Here's my reasoning. Pick your point O, and your ray. Then for $r$ sufficiently large, the sphere centered at $O$ and of radius $r$ contains all the point charges (since there is a finite number of them, they must lie in a finite region of space). If you want to be more explicit denote by $R$ the distance of the furthest point charge from $O$, then you can pick $r>R$.

Then, when $r\rightarrow \infty$, the details of the point particle distribution inside the sphere $R$ disappear. In other words, when looking from afar, your sphere $R$ just looks like a point particle with total charge the sum of the charges of the point particles. Hence, the electric field produced by your distribution, when $r\rightarrow \infty$, should be $E\propto \frac{\sum q}{r^2}$. Of course, if the charges cancel, we could have some faster decreasing field, but it is sure that it will decrease at least as fast as $r^{-2}$.

Let me be more specific. Consider the total electric field produced at our faraway point p : $$\vec{E(p)} \propto \sum_i \frac{q_i}{|\vec{r}-\vec{r}_i|^2}\vec{e}_{i}$$

Where $\vec{r}$ denotes the position of $p$, $\vec{r}_i$ the positions of the different charges measured from O, and $\vec{e}_i = \frac{\vec{r}-\vec{r}_i}{|r-r_i|}$.
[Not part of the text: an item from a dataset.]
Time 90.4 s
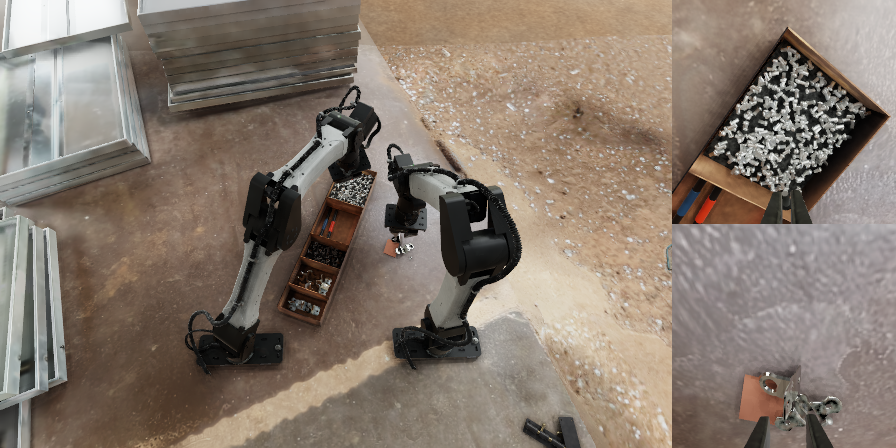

Then, using the triangle inequality :

$$|E(p)|\leq \sum_i \frac{q_i}{|\vec{r}-\vec{r}_i|^2}$$

We now expand using the fact that $\vec{r}_i/r \rightarrow 0$, i.e. $r$ is really big :

$$|E(p)|\leq \sum_i \frac{q_i}{r^2}(1+2\frac{\vec{r}\cdot\vec{r}_i}{r^2}+O(\left(\frac{r_i}{r}\right)^2))$$

So, finally, $$lim_{r\rightarrow \infty}|E(p)|r^2 \leq \lim_{r\rightarrow \infty}\sum_i\frac{q_i}{r^2}r^{2} = \sum_i{q_i}<\infty$$

Concerning your comment, as you can see for two opposite charges, the limit is 0, meaning the norm of the magnetic fields decreases faster than $r^{-2}$ ($r^{-3}$, as you remarked).

Let's try and see if it is possible to determine the exponent of $r$ that we need in order to get a finite non-zero constant. First of all, we should exclude the case of no charges, since that clearly gives 0.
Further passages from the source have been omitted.